Ellsworth J. Burdick

by Howard Burdick (howard@burdickfamily.org)

(I was searching for some Burdick information on the Internet - I can't even remember what! - when something caught my eye: a mention of E.J. Burdick associated with the Detroit streetcar system. Being born and raised in Detroit, my antenna went up and before I knew it I was digging deep in to yet another Burdick relative associated with a part of our nation's history. -- HB)

Nellie Johnson lists Ellsworth J. Burdick (I112268) as the son of Harry and Helen (Taylor) Burdick, born March 3, 1869 in Tomah, WI. He was married to Sylvia Belle Cross. In 1937 the couple is living in Detroit with no children. He was educated as an electrical and mechanical engineer and was a railroad VP and General Manager until 1926 when he retired. He was also a 32-degree Mason.

I grew up in Detroit in the 50s and 60s and had heard about how wonderful the Detroit mass transit system was prior to World War II, before busses appeared on the roads. Street cars were the order of the day, as well as railroads that traveled all over southeastern Michigan and beyond. I had also heard stories of how the city basically ruined the rail system in order to make way for the "new" internal combustion technology for which Detroit was already becoming famous.

I never gave it much thought. After all, all that a kid in Detroit in the middle part of the last century knew was cars, cars and more cars. Railroads? Streetcars? Who in the world would travel THAT way!

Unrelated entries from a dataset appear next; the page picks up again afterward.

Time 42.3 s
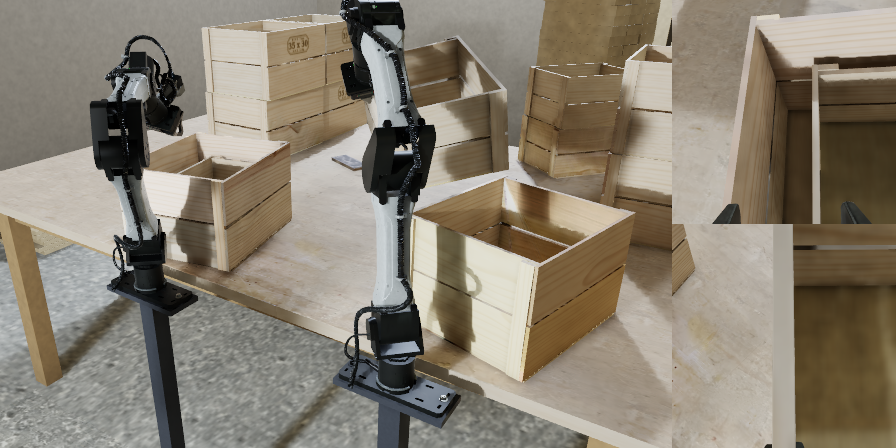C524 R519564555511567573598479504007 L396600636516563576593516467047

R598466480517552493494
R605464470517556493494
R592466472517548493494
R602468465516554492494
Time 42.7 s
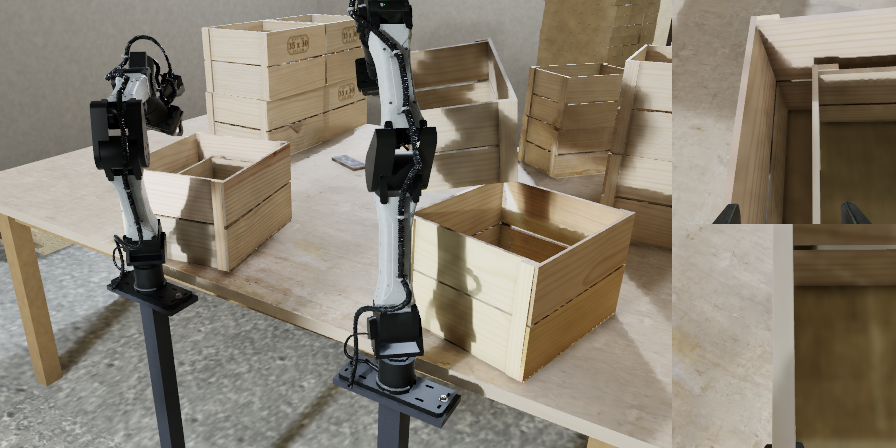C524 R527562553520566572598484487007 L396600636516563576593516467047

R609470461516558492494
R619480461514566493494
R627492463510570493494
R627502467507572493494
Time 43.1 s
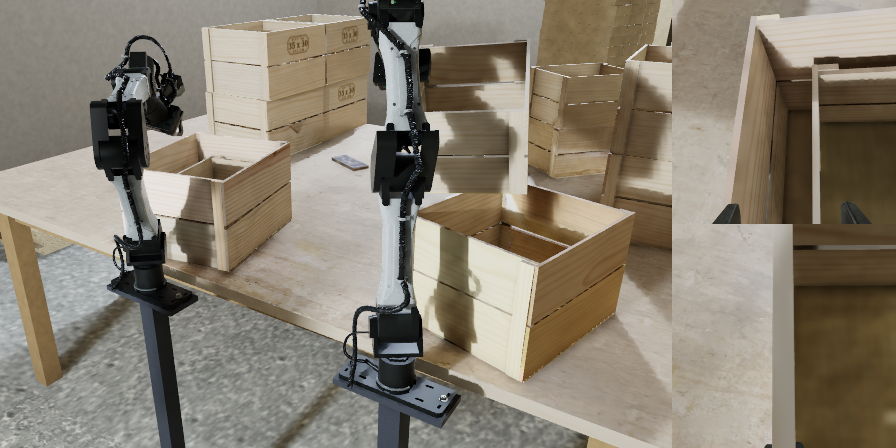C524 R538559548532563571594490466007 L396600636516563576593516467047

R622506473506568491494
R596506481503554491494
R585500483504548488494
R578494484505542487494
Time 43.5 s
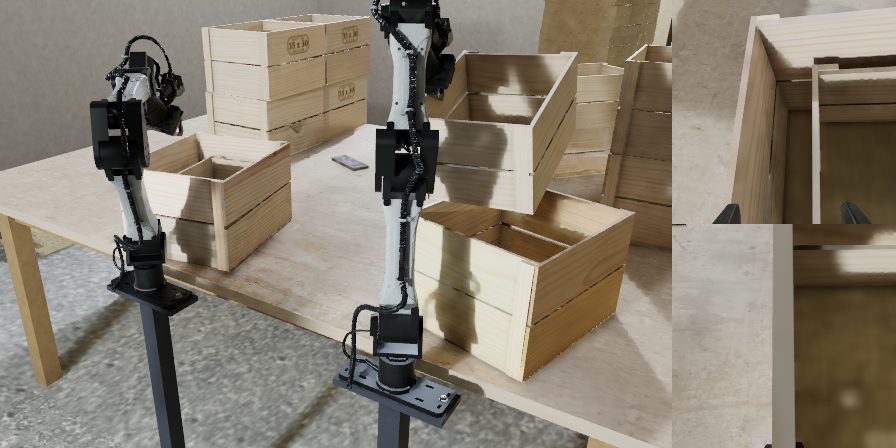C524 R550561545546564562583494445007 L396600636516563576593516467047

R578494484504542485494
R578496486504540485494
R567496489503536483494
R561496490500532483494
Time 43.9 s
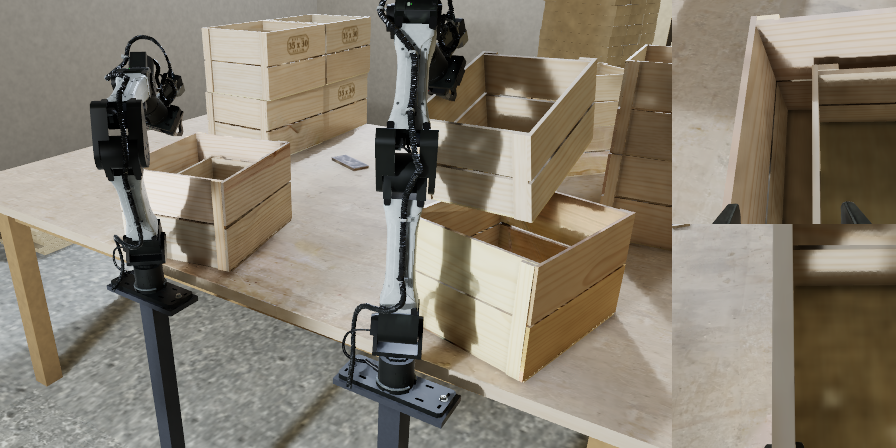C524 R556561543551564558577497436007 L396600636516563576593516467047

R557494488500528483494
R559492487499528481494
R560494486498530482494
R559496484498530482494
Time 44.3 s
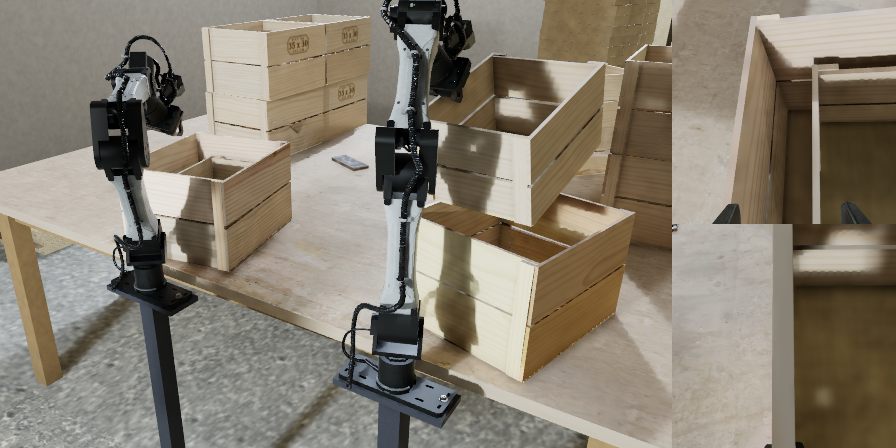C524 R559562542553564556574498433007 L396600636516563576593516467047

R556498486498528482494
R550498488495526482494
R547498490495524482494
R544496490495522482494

Well, it turns out that a lot of people did. It seems somewhat ironic that today cities across America have spent or are spending billions of dollars to construct and operate "light rail" systems to help alleviate urban gridlock when Detroit had solved this problem 100 years ago! It's even more ironic that Detroit, now having been plagued with decades of urban blight and mass outbound migrations, does not have the traffic problems of other cites (actually Detroit does have traffic problems but not due to a growing population, but that is another story in itself!) It turns out that Detroit was, in the early decades of the twentieth century, way ahead of its time with moving its citizens from Point A to Point B and blew it. And Ellsworth J. Burdick was in the middle of it all.

I have not yet found out much about Ellsworth's early life. I do not know what brought him from Wisconsin to Detroit but he was there and well-established by the turn of the century. In 1903 he was named the Superintendent of Power for the Detroit United Railway (DUR). DUR was formed on December 31, 1900, backed by a Cleveland-based investor group, and purchased numerous existing streetcar and interurban rail lines in southeastern Michigan. The company expanded through construction of new lines and purchases of others until it operated more than 400 miles of interurban lines and 187 miles of streetcar lines. DUR's growth was impressive and, from what I have been told, the system operated efficiently and reliably.

At its peak DUR operated the most extensive interurban rail system in the country offering service from Detroit to Port Huron, Flint, Pontiac, Ann Arbor, Jackson, Toledo, and even across the river to Windsor, Ontario in Canada.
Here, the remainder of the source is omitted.